Abstract
Background: Cisplatin is a platinum-based chemotherapeutic agent with wide complications including life-threatening acceleration of venous and arterial thrombosis. Cisplatin associated thrombosis occurs through triggering platelet activation.
Objectives: The aim of this study is to present a case of non-keratinizing undifferentiated nasopharyngeal cancer who had cisplatin chemotherapy.
Methods: We present a 56 year old male admitted to Al-Hada emergency department complaining of diffuse severe abdominal pain associated with nausea at the onset of the pain and constipation one day ago. He was diagnosed with non-keratinizing undifferentiated nasopharyngeal cancer and started chemotherapy of 2 doses of Cisplatin and 12 doses radiotherapy.

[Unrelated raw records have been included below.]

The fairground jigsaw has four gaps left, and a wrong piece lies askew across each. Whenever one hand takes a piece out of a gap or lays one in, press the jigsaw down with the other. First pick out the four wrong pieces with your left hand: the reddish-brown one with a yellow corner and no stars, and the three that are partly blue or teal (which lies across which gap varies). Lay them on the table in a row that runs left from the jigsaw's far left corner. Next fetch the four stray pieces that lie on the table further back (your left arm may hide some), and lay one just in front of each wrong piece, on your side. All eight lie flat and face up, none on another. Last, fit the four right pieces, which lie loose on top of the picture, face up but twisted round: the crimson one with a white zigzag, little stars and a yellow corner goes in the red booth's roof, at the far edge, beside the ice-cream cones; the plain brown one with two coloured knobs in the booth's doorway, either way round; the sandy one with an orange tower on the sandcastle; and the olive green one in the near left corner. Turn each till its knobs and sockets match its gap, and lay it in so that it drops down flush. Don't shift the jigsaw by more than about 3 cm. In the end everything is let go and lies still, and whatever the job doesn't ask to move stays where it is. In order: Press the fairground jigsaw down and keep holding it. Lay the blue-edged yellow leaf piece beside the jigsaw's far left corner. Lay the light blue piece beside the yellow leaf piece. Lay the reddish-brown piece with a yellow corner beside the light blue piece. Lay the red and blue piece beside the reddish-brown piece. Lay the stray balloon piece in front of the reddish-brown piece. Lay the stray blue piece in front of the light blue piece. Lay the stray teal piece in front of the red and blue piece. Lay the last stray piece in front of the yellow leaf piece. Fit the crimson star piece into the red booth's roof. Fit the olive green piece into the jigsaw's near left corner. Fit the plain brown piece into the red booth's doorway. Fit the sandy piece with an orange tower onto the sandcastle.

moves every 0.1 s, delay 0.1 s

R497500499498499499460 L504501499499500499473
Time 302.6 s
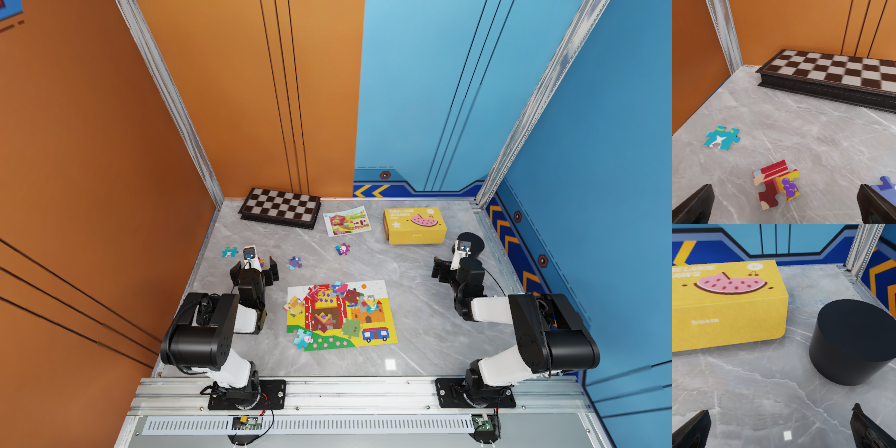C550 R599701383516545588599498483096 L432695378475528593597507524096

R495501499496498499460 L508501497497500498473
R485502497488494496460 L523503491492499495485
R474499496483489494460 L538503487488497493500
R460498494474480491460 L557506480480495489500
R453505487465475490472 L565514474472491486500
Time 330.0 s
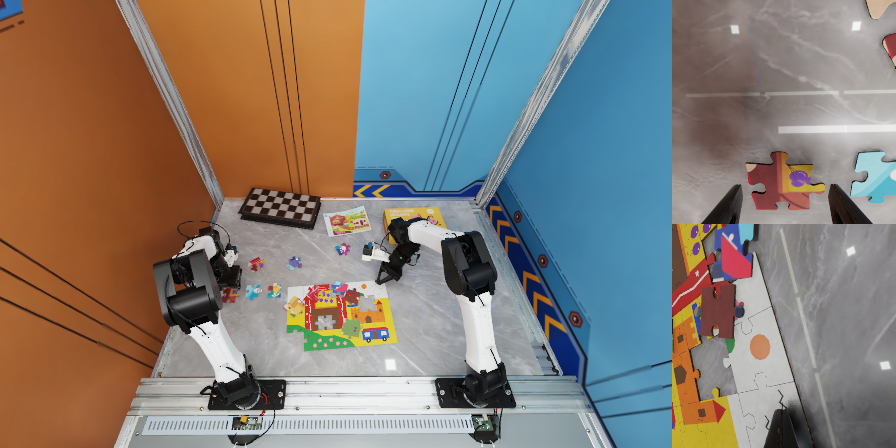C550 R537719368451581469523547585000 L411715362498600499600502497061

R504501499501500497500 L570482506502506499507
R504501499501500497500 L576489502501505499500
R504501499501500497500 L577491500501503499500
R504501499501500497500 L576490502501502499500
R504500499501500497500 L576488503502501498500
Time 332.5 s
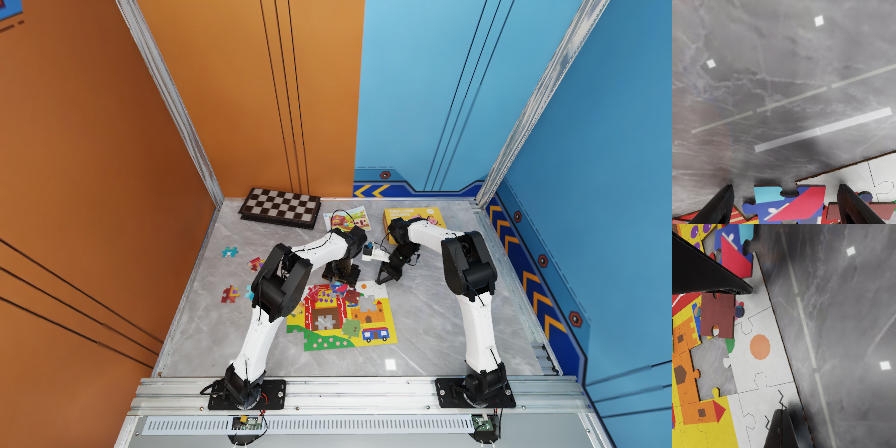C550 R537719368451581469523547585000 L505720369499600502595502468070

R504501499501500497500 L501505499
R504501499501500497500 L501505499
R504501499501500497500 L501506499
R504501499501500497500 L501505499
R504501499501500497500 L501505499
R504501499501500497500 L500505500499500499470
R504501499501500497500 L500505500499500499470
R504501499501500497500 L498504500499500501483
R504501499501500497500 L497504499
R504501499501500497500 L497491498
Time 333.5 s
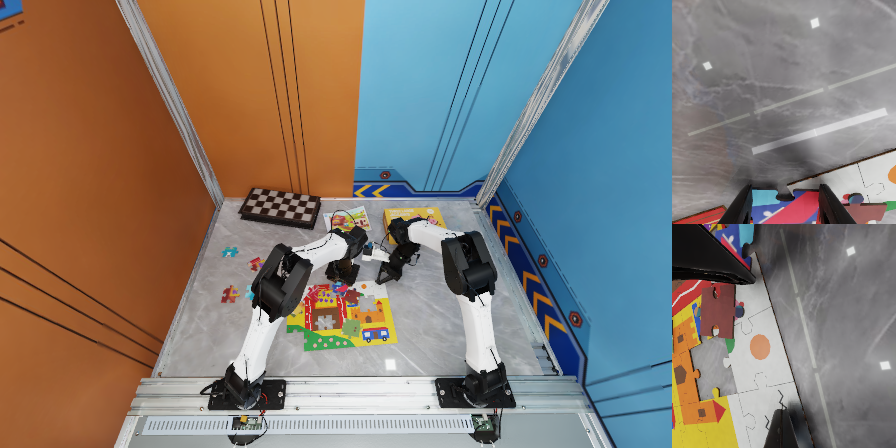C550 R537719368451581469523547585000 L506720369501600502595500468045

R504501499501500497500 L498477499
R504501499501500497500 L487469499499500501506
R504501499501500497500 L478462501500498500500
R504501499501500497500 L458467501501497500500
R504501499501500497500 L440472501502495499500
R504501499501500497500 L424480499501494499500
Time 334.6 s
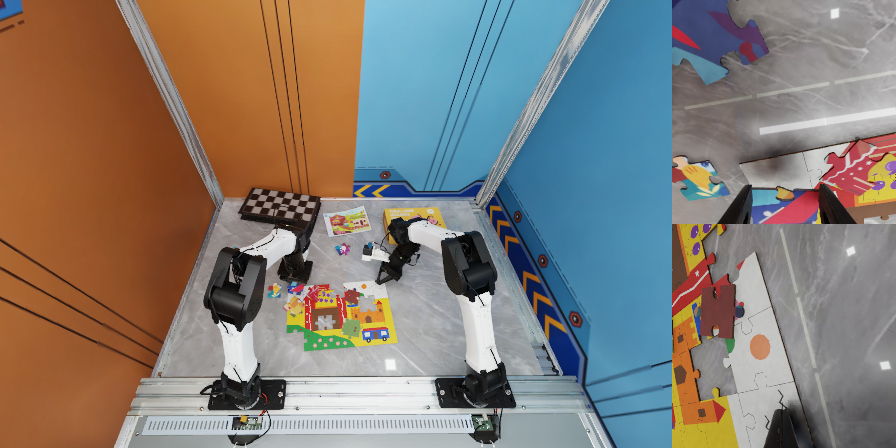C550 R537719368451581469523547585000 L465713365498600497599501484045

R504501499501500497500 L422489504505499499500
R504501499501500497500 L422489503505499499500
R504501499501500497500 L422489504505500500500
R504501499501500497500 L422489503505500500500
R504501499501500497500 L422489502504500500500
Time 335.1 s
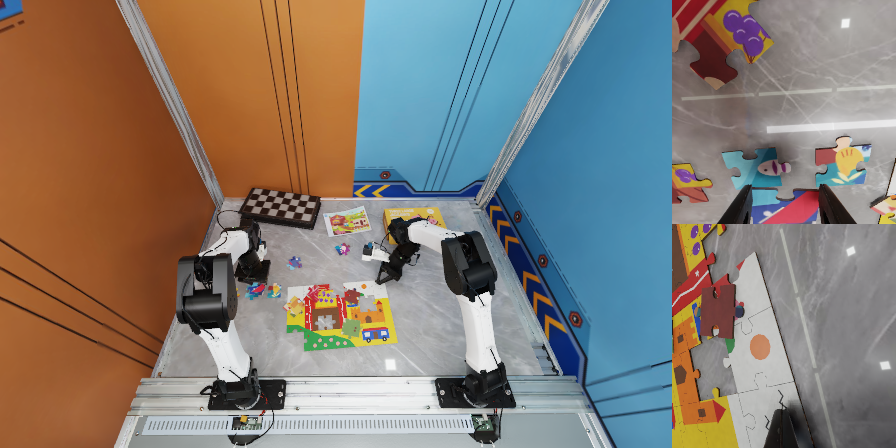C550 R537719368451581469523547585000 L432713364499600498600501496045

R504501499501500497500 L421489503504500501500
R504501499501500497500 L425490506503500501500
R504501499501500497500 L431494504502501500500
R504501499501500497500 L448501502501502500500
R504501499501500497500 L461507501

Results: On abdominal examination there was generalized guarding and tenderness and the abdomen was distended. There was no organomegaly, bowel sound was scanty, and empty rectum in digital examination. Abdominal X-ray revealed distended small bowel and no air fluid level. There was sinus rhythm on ECG. His WBC count was 19 x 10 3/mu L, and lactic acid level was 9.6 mmol/L. Abdominal contrast enhancement computed tomography showed a large filling defect at the proximal part of the superior mesenteric artery with dilated bowel and porto-mesenteric gas pneumatosis intestinalis. The filling defect seen was obliterating the superior mesenteric artery's lumen denoting acute arterial obstruction distally to its terminal branches. Exploration laparotomy showed heavily necrotic bowel from 30 cm distal to duodenojejunal junction down to 50cm proximal to ileocecal valve, with an area of engorged bowel proximal to that (similar to 50 cm, more toward ischemic). After immediate resuscitation with D5 normal saline and intravenous ceftriaxone the patient became oliguric and tachycardic. The patient was admitted to the ICU and labelled as Do-Not-Resuscitate (DNR) and arrested after 6 hours.
Conclusion: In this study, thromboembolic events (TEEs) occurred within the first 100 days of starting cisplatin. TEE prophylaxis is advisable for patients receiving cisplatin-based chemotherapy.